CVE-2026-9082
CriticalSummary
A SQL Injection vulnerability in Drupal core is caused by improper neutralization of special elements used in SQL commands. This affects versions from 8.9.0 before 10.4.10, from 10.5.0 before 10.5.10, from 10.6.0 before 10.6.9, from 11.0.0 before 11.1.10, from 11.2.0 before 11.2.12, and from 11.3.0 before 11.3.10.
Risk Assessment
An attacker could exploit this vulnerability to execute unauthorized SQL commands, potentially leading to data exposure or system compromise. Organizations should be aware of the risks associated with outdated Drupal versions.
Recommendation
It is recommended to upgrade to the latest version of Drupal to mitigate this vulnerability. Regular monitoring and updating of systems is crucial for maintaining security.
Original NVD description (English source)

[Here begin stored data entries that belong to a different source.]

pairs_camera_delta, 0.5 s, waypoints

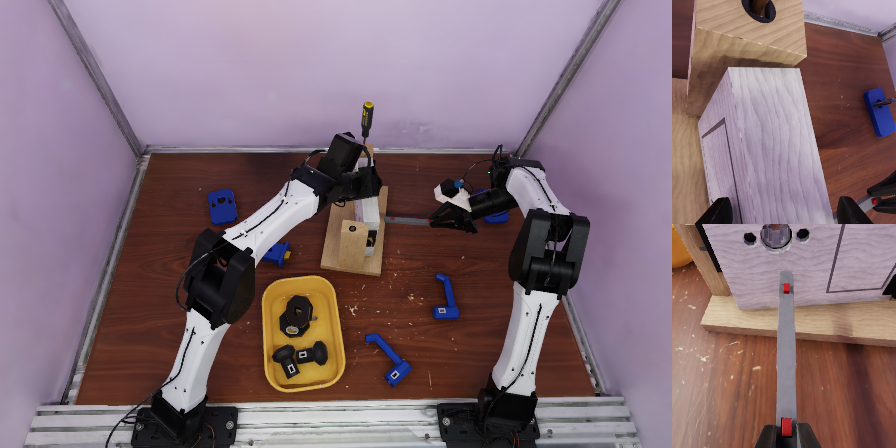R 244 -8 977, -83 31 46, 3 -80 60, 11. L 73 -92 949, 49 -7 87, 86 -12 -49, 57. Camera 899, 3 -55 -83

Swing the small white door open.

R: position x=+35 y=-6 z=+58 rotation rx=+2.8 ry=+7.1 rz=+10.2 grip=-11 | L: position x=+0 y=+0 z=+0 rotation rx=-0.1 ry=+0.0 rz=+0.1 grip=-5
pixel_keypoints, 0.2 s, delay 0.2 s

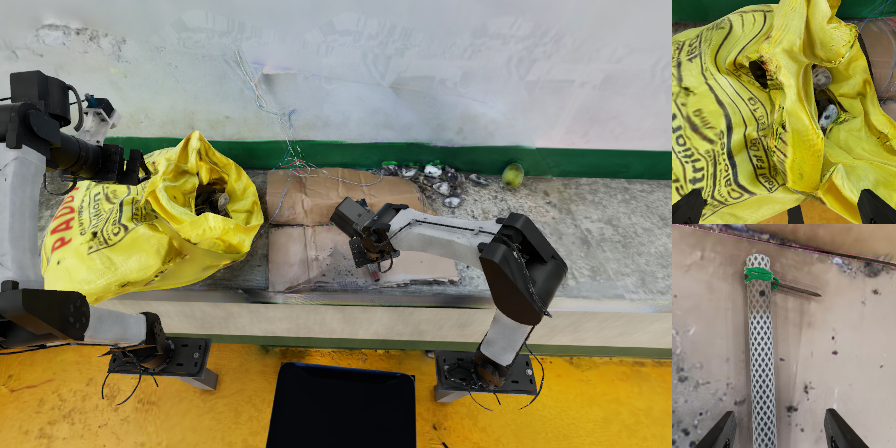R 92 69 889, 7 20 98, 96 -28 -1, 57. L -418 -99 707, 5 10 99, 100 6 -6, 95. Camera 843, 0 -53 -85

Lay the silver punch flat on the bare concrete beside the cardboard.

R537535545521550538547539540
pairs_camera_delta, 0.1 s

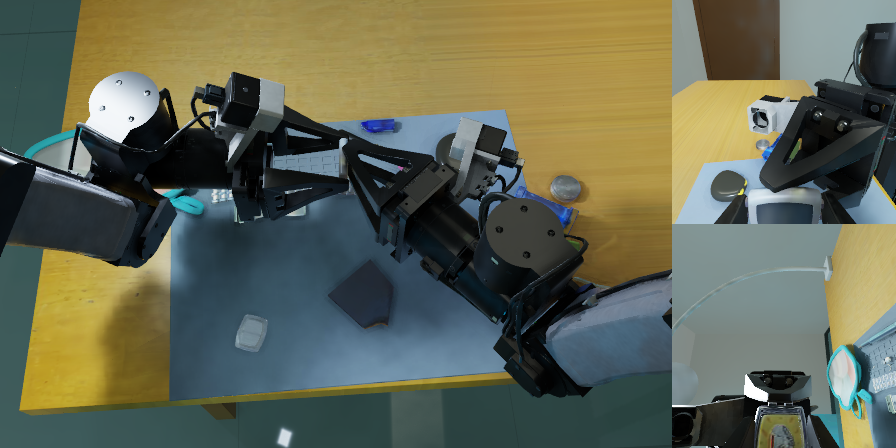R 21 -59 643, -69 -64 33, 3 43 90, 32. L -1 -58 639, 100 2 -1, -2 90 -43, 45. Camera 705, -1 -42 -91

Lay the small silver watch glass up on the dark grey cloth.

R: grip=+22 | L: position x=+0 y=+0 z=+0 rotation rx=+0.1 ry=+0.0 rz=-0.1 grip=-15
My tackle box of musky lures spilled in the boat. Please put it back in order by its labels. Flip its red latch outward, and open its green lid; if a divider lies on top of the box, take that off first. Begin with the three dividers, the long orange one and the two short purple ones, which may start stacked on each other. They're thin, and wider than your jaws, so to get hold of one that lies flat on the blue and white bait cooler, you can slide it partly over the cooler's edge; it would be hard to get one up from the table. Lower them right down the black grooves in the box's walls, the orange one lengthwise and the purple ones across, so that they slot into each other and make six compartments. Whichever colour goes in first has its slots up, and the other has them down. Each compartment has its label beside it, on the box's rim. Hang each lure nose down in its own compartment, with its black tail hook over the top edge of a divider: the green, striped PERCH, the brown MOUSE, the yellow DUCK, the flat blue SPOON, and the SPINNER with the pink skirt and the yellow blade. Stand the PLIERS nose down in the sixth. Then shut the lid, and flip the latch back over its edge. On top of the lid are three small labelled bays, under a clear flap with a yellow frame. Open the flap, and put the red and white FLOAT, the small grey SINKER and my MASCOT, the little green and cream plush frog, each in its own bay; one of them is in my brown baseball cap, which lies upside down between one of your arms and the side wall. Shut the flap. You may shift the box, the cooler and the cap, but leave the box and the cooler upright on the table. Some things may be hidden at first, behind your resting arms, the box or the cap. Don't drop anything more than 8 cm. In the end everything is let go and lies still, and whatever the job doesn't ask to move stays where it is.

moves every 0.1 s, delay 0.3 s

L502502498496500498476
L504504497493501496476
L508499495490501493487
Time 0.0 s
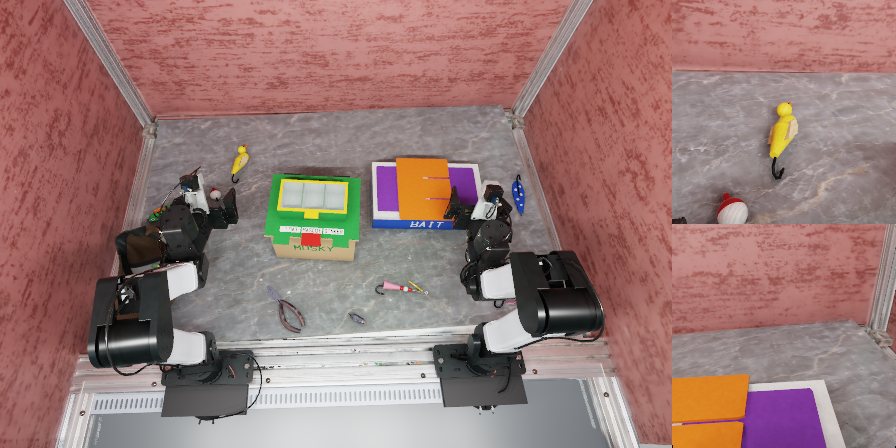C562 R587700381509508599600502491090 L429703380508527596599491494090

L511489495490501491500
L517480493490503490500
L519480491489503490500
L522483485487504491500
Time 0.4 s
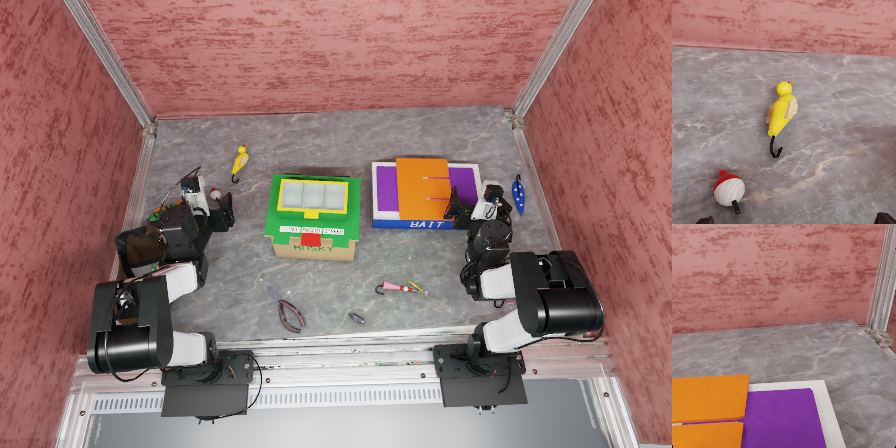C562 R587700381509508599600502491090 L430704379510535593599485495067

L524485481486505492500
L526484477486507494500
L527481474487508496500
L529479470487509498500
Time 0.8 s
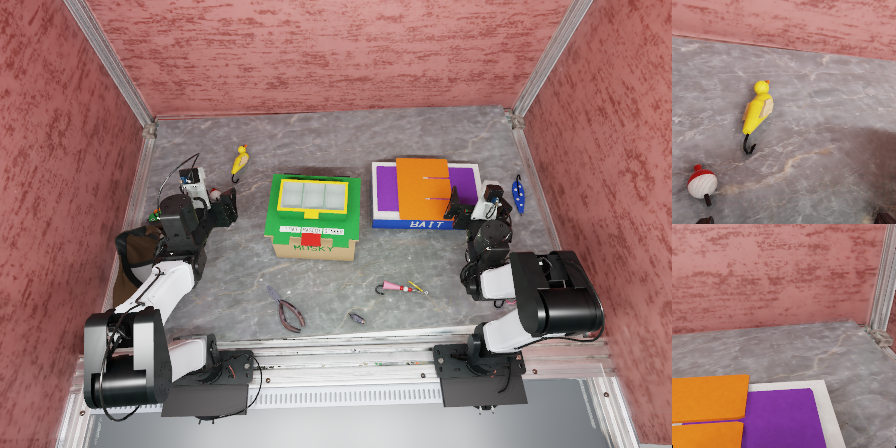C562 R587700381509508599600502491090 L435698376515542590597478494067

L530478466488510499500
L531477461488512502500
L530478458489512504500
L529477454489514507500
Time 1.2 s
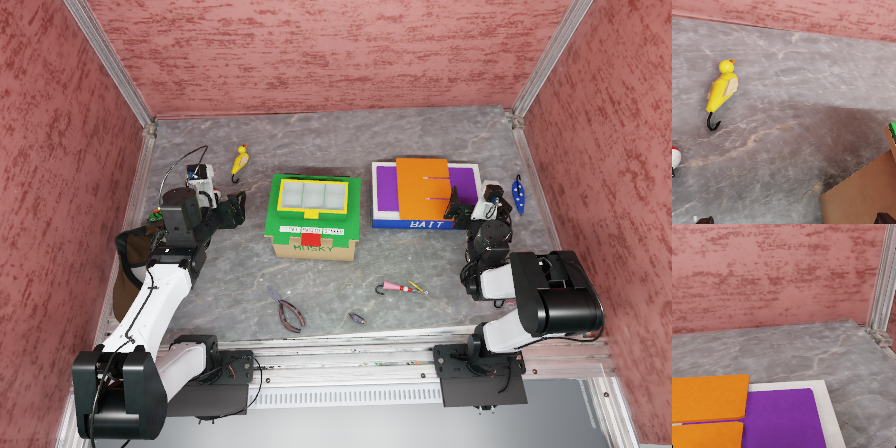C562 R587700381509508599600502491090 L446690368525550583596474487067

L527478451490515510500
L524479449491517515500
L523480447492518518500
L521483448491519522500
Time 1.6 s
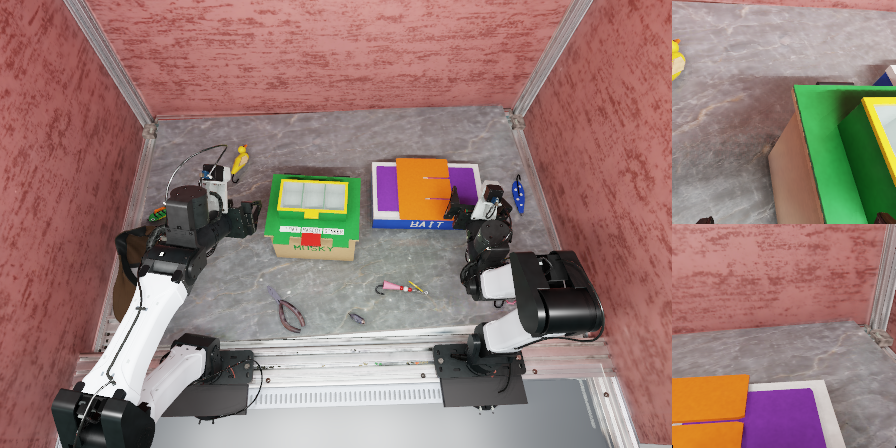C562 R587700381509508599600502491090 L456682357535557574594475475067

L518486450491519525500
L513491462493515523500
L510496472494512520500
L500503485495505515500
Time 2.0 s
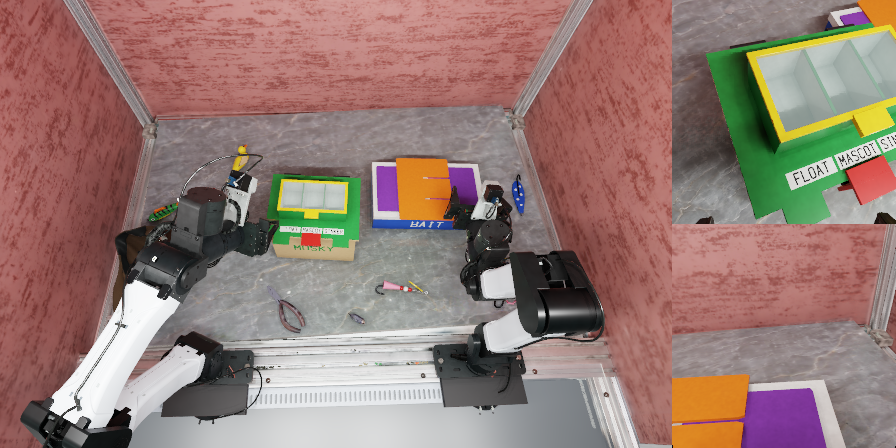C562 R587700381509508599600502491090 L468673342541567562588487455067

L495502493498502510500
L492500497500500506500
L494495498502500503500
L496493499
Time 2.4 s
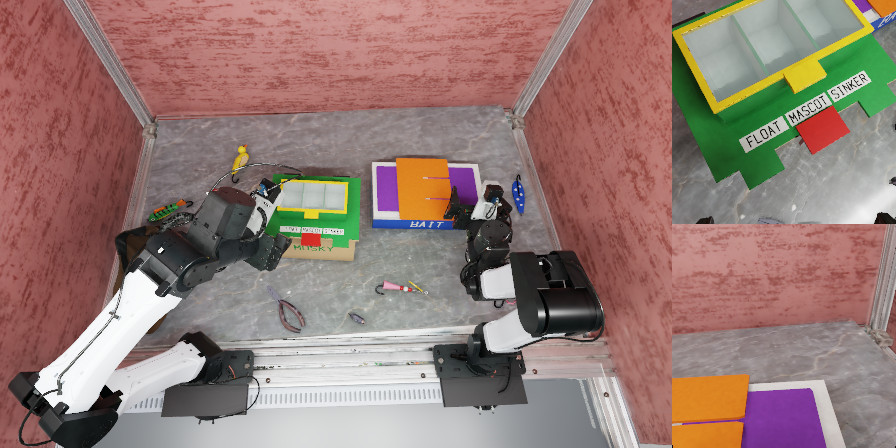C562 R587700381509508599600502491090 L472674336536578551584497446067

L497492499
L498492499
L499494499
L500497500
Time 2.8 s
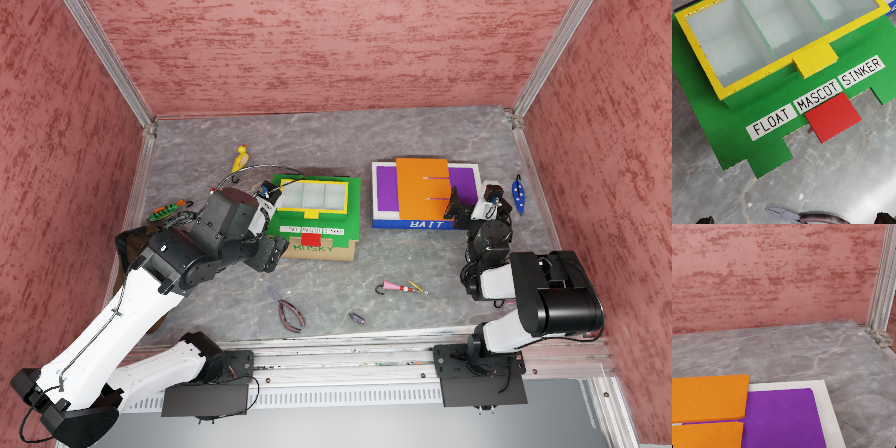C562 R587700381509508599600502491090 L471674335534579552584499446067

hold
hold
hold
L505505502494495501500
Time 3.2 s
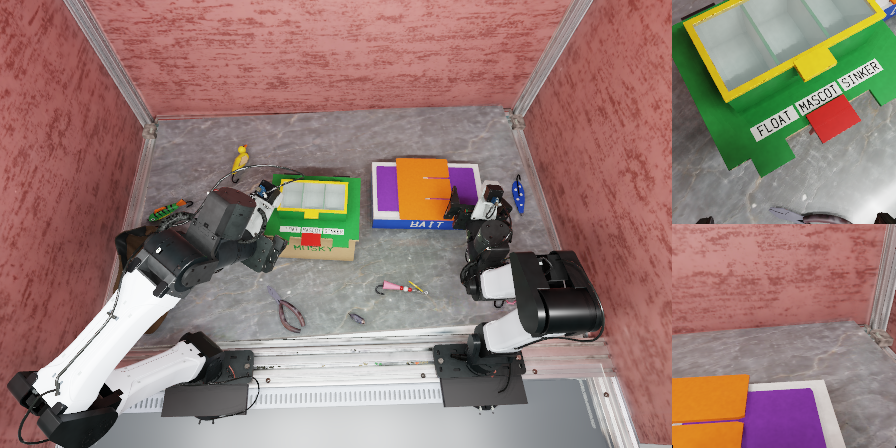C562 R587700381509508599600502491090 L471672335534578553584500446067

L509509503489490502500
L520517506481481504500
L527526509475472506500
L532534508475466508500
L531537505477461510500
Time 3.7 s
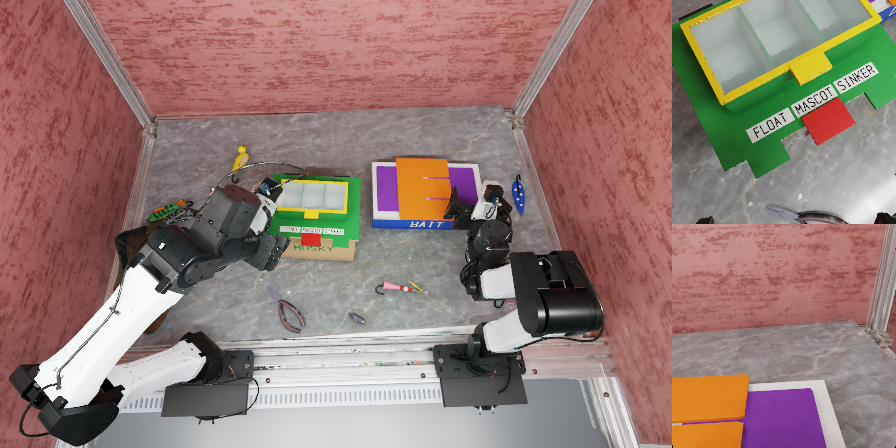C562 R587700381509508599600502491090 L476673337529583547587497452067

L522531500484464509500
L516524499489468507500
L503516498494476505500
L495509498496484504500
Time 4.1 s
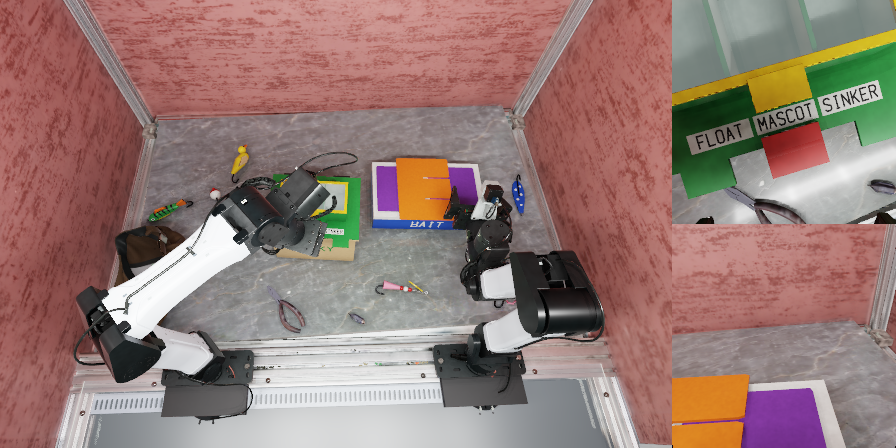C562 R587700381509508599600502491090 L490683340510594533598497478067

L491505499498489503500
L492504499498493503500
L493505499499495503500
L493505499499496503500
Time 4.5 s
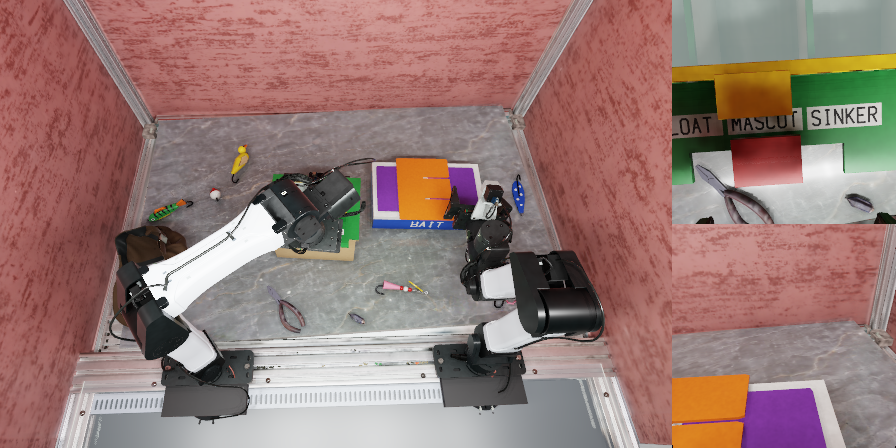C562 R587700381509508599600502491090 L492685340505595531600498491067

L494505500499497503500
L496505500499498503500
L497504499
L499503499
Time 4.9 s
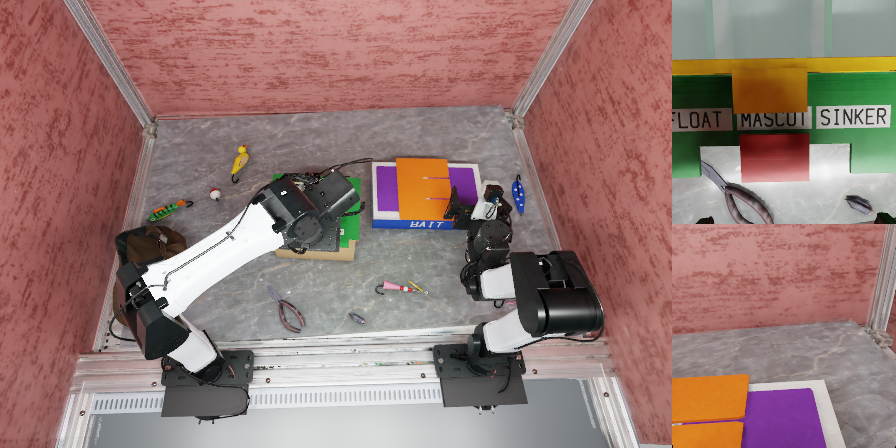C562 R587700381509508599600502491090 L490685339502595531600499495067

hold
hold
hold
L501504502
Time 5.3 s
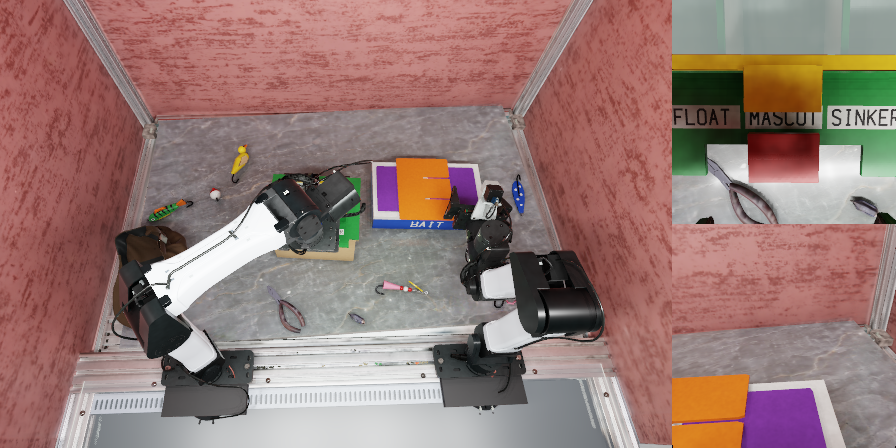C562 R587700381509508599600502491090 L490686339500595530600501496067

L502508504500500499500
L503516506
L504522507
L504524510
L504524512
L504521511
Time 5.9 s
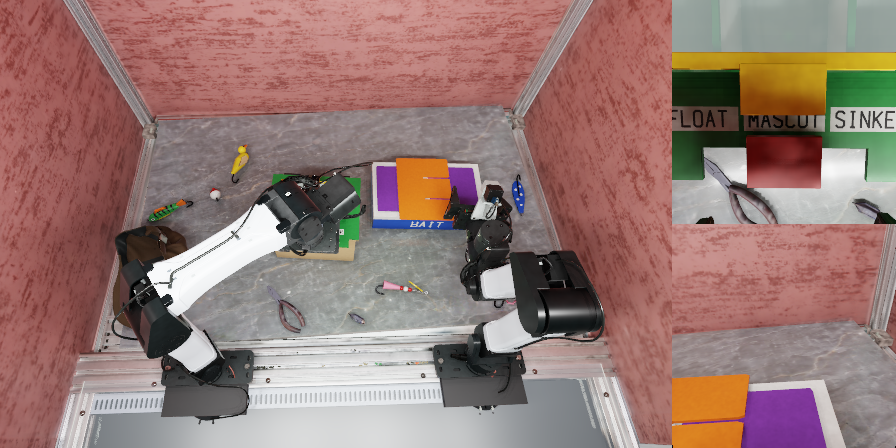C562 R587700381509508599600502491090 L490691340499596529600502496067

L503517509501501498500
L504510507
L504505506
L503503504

Improper Neutralization of Special Elements used in an SQL Command ('SQL Injection') vulnerability in Drupal Drupal core allows SQL Injection. This issue affects Drupal core: from 8.9.0 before 10.4.10, from 10.5.0 before 10.5.10, from 10.6.0 before 10.6.9, from 11.0.0 before 11.1.10, from 11.2.0 before 11.2.12, from 11.3.0 before 11.3.10.